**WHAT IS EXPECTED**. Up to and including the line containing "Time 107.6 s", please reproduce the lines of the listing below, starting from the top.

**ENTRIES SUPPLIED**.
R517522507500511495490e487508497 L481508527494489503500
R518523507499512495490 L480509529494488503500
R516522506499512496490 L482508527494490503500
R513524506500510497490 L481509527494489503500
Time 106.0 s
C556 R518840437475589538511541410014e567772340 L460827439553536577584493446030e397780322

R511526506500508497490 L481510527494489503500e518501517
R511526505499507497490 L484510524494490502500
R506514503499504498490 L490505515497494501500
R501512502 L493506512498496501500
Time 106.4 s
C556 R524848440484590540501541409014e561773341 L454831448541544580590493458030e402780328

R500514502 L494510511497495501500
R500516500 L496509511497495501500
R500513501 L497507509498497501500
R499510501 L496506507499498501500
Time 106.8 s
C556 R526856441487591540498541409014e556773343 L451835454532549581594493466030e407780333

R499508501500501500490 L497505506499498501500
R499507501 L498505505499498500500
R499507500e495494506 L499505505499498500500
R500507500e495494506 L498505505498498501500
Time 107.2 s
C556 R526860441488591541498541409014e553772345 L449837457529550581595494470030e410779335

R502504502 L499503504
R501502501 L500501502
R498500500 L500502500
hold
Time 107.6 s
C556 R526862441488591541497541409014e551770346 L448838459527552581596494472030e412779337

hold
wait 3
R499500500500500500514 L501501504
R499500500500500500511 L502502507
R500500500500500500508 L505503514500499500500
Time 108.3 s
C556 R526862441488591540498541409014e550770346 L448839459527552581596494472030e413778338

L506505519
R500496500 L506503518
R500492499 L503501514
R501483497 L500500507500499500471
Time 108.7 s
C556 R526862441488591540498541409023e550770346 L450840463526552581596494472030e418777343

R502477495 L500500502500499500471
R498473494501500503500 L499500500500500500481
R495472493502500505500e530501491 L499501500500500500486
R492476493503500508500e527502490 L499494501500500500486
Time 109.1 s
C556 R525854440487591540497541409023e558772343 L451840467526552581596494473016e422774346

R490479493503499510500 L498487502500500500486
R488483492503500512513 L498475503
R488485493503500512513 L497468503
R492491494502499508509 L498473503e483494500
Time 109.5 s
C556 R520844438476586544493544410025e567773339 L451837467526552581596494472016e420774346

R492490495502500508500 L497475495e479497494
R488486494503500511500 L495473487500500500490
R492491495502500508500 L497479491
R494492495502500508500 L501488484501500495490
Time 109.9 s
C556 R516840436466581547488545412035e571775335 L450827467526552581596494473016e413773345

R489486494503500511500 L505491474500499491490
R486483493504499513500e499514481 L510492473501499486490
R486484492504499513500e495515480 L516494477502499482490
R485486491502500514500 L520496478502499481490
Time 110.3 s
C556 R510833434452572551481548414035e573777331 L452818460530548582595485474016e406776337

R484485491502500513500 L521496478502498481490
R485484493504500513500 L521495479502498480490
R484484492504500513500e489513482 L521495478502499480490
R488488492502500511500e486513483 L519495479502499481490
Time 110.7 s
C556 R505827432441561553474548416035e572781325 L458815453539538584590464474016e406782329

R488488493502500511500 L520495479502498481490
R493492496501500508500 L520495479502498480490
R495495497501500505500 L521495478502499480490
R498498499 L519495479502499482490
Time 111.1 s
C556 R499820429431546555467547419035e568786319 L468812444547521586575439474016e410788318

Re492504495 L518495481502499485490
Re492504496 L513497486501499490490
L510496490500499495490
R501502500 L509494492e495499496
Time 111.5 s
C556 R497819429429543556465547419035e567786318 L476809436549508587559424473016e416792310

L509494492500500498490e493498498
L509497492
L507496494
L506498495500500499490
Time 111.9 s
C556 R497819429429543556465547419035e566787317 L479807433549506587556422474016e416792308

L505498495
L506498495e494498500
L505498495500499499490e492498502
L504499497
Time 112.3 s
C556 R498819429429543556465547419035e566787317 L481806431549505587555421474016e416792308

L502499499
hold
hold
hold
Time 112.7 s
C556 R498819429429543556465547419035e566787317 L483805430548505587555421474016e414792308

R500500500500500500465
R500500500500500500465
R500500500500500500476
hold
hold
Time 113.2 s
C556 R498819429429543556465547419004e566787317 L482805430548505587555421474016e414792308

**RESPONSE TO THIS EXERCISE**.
R517522507500511495490e487508497 L481508527494489503500
R518523507499512495490 L480509529494488503500
R516522506499512496490 L482508527494490503500
R513524506500510497490 L481509527494489503500
Time 106.0 s
C556 R518840437475589538511541410014e567772340 L460827439553536577584493446030e397780322

R511526506500508497490 L481510527494489503500e518501517
R511526505499507497490 L484510524494490502500
R506514503499504498490 L490505515497494501500
R501512502 L493506512498496501500
Time 106.4 s
C556 R524848440484590540501541409014e561773341 L454831448541544580590493458030e402780328

R500514502 L494510511497495501500
R500516500 L496509511497495501500
R500513501 L497507509498497501500
R499510501 L496506507499498501500
Time 106.8 s
C556 R526856441487591540498541409014e556773343 L451835454532549581594493466030e407780333

R499508501500501500490 L497505506499498501500
R499507501 L498505505499498500500
R499507500e495494506 L499505505499498500500
R500507500e495494506 L498505505498498501500
Time 107.2 s
C556 R526860441488591541498541409014e553772345 L449837457529550581595494470030e410779335

R502504502 L499503504
R501502501 L500501502
R498500500 L500502500
hold
Time 107.6 s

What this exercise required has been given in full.